I’ve been saving this post for a few days now, unsure how I could find sufficient words to write a tribute to my little mow girl. Patches came into my life a few weeks before my tenth birthday. She was a tiny little barn kitten, fighting and hissing at the big, scary dogs around her. We took her home because, hey, we love spunk. I have never regretted that day, as she quickly became an integral part of the family.
My little girl had been fading fast the past few weeks, ever since I returned from my trip back east. She ate very little (a big change, if you knew her), and eventually we made the decision to have her euthanized this past Sunday.
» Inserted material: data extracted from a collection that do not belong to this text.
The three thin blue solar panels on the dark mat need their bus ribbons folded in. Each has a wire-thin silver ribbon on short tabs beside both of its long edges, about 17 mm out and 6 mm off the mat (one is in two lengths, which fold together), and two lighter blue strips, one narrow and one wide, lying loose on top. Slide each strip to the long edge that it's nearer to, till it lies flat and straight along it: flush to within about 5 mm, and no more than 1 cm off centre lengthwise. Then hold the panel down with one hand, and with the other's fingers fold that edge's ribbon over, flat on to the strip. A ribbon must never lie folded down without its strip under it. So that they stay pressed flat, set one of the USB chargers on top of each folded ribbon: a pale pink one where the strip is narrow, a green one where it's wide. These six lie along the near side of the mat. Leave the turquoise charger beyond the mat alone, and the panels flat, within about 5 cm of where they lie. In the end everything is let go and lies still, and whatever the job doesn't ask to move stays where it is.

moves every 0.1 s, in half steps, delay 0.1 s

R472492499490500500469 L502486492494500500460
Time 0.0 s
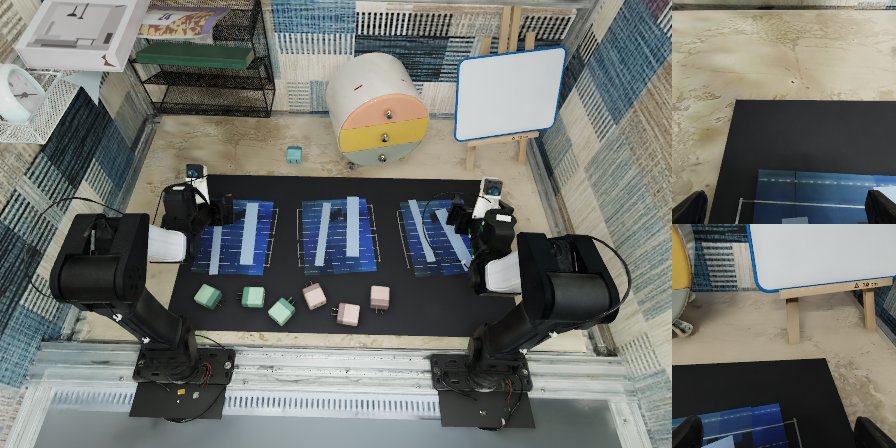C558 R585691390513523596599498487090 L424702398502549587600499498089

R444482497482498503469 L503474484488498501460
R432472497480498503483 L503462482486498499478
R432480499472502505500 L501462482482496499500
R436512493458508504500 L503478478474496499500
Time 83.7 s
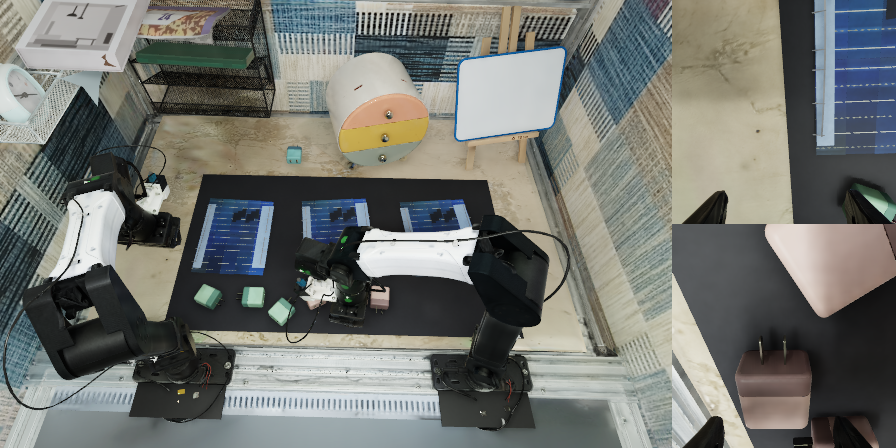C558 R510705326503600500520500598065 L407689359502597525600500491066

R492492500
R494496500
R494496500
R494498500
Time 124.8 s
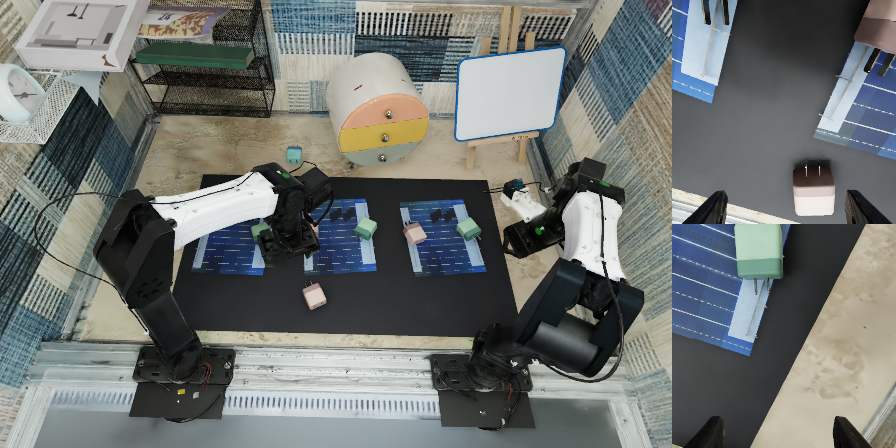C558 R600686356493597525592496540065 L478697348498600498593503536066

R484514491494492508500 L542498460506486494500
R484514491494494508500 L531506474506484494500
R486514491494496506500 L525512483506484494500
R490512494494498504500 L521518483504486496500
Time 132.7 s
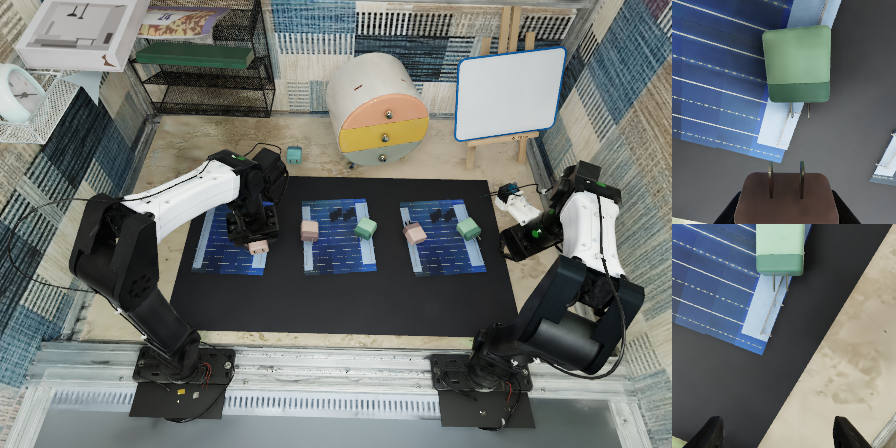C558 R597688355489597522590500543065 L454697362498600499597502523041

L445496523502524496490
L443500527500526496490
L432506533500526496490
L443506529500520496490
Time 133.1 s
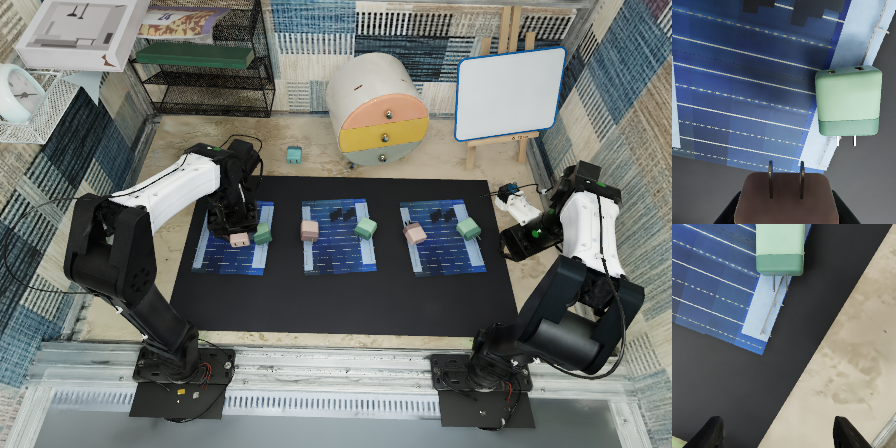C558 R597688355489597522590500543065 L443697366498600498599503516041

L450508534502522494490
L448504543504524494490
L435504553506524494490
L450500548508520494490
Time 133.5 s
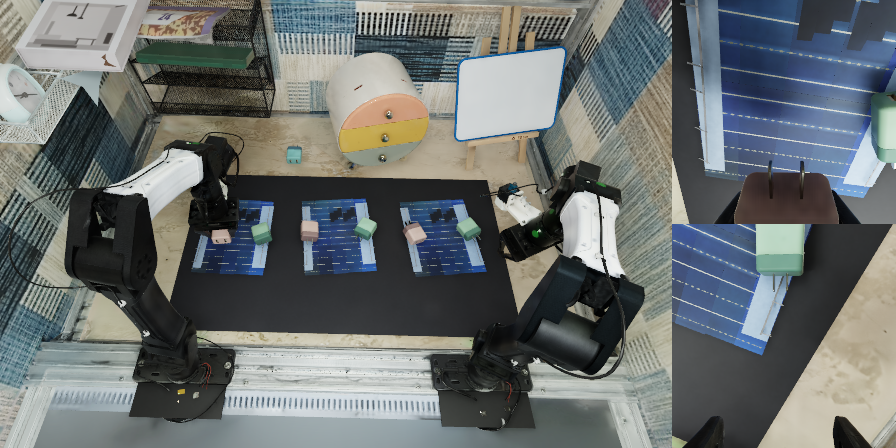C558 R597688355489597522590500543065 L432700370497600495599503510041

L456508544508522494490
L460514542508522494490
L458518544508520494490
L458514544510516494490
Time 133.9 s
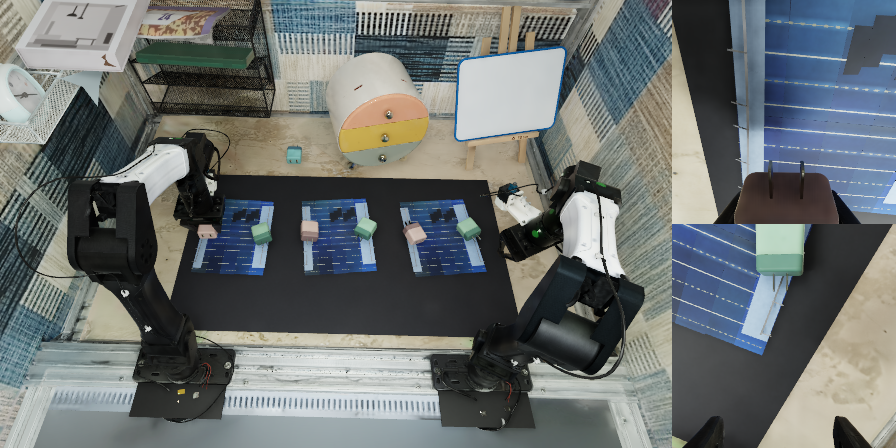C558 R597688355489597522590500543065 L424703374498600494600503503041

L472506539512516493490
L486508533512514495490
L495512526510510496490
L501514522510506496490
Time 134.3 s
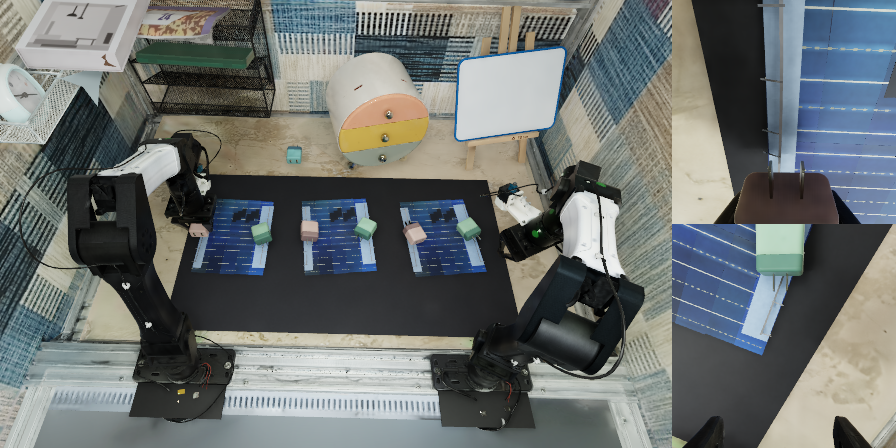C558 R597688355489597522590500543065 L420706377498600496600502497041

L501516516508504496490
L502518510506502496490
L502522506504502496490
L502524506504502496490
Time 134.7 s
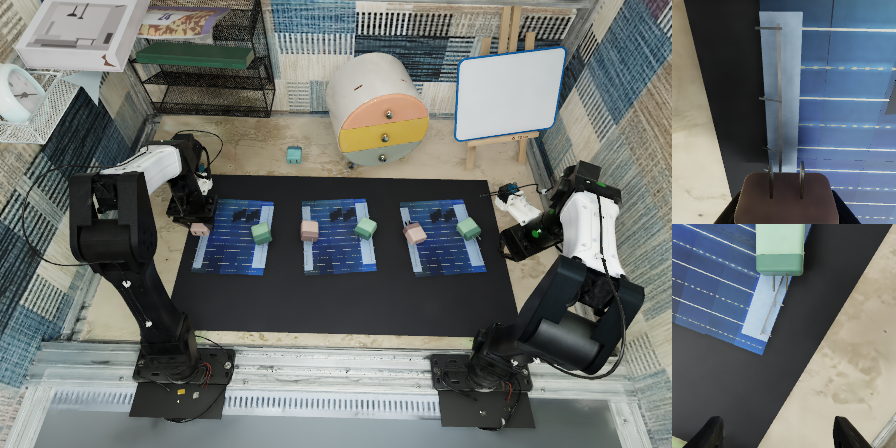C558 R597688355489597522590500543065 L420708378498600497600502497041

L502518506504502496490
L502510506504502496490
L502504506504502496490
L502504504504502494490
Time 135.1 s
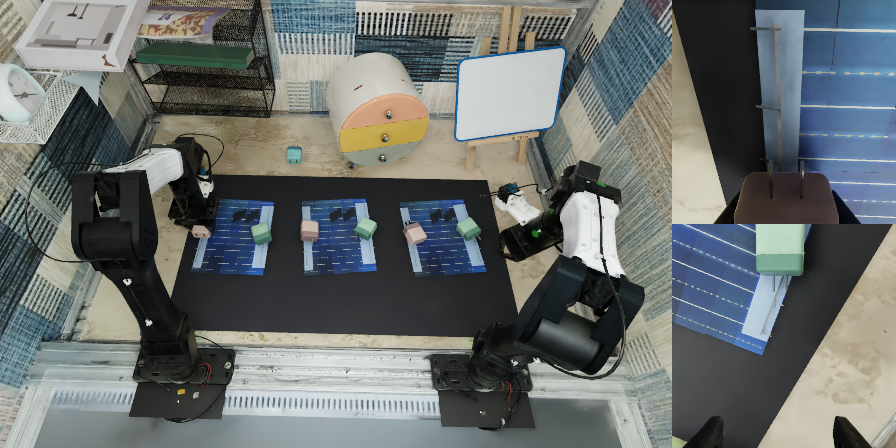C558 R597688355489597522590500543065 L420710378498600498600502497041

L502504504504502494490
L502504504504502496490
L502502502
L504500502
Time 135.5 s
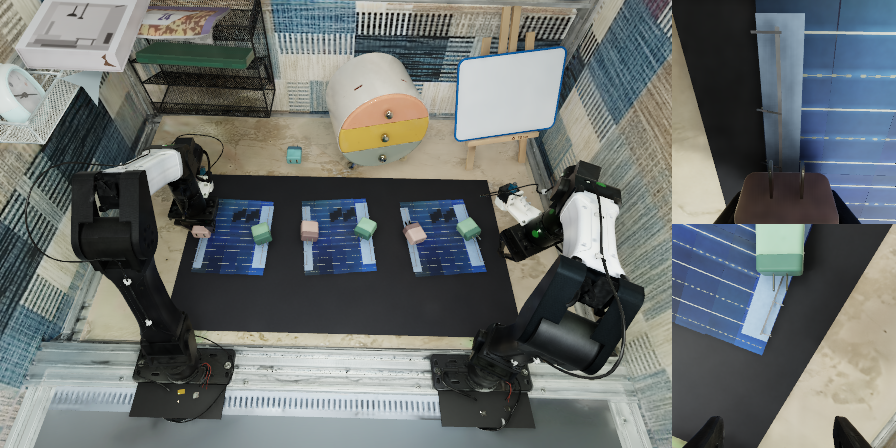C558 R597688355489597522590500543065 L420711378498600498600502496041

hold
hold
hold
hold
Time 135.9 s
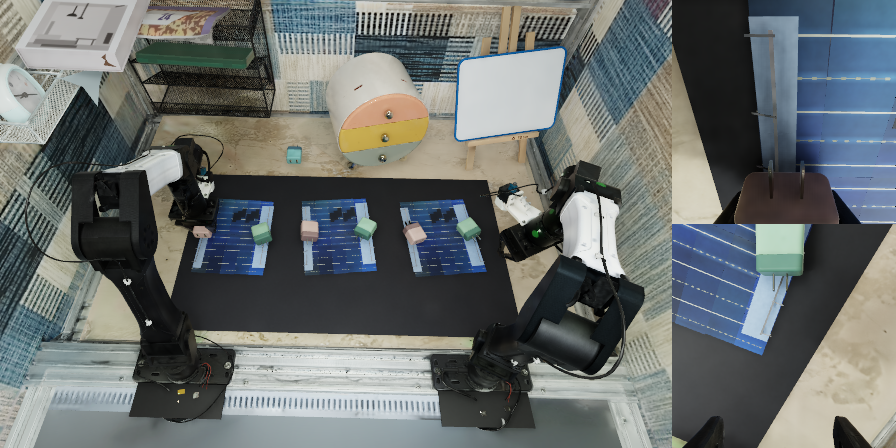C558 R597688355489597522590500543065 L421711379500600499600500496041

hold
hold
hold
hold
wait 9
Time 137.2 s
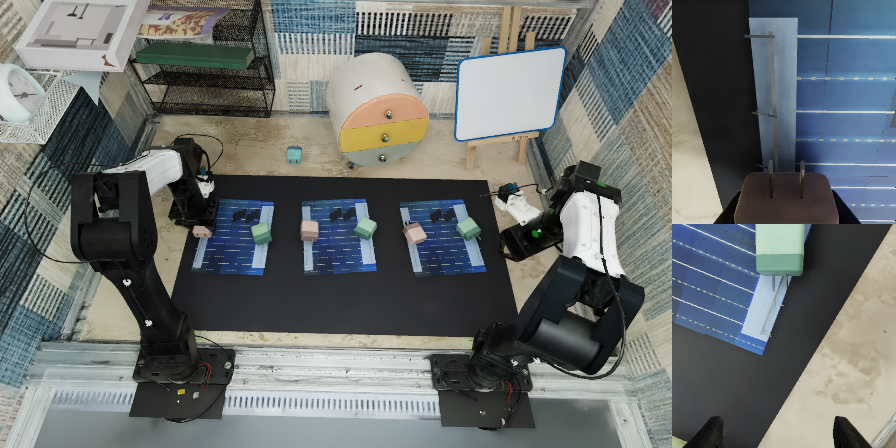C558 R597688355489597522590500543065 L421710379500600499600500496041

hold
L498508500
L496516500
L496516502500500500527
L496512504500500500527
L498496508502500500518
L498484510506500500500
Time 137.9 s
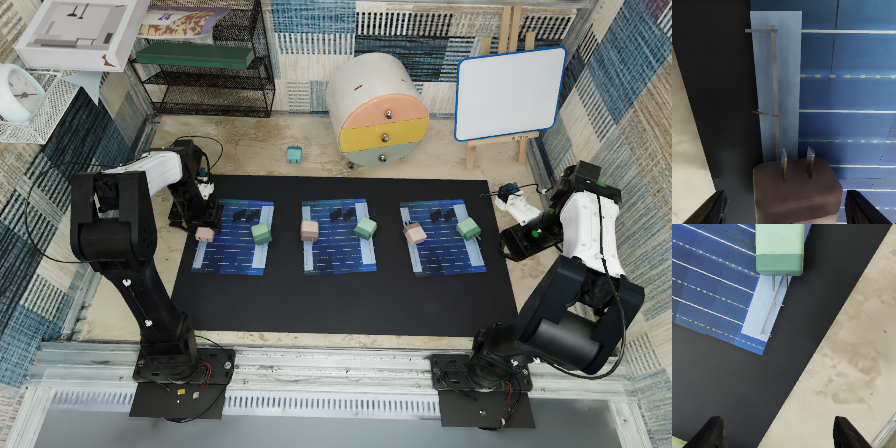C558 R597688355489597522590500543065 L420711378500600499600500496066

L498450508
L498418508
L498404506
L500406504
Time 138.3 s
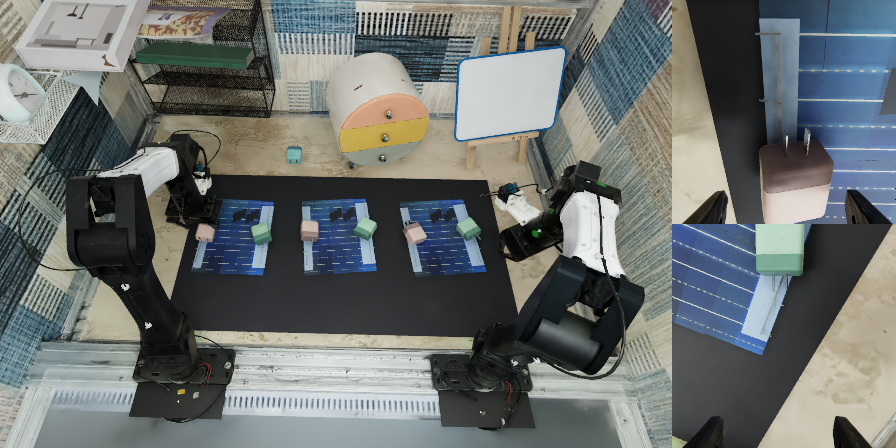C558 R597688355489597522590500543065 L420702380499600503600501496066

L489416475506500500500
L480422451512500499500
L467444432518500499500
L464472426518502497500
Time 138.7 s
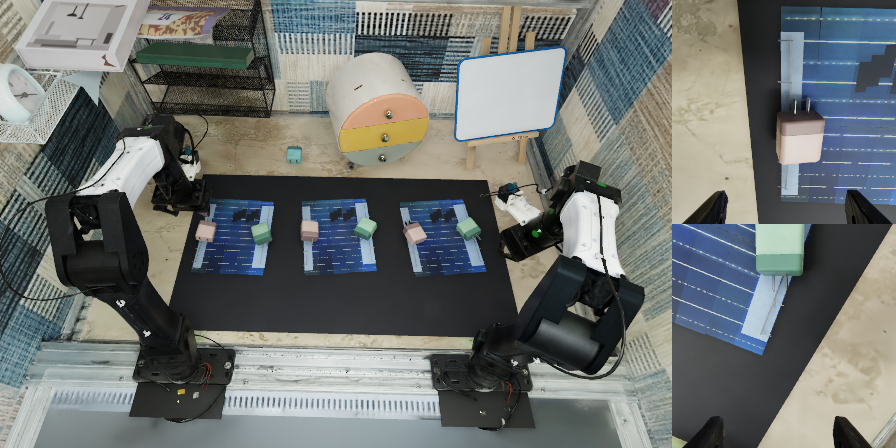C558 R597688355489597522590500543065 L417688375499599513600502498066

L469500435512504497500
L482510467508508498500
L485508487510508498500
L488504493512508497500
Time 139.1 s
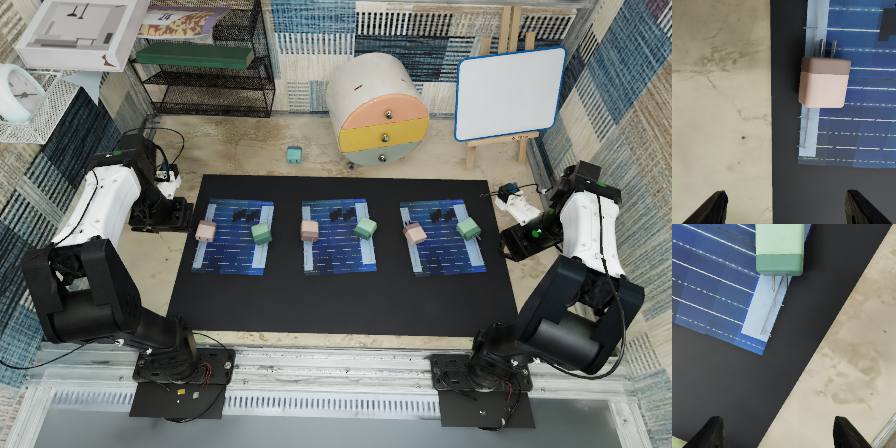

These past few weeks have been some of the hardest of my entire life. I loved this cat with every fiber of my being: she was my best friend, and got me through many challenges and broken hearts. She looked out for me as much as, if not more than, I looked out for her, and I was happy to be able to return the favor while she was ill. I truly feel that she clung to life until she saw me happily married, and then felt she could leave peacefully knowing I would be all right.
We lived together for 18 years, and every moment with her was filled with joy. Jason and I are choosing to remember her as she was before her illness: happy, healthy, ornery and downright sassy. Patches had a personality much larger than her tiny frame, and our apartment feels quiet without her. She was the best little mow I could imagine, and I feel so blessed to have had her in my life.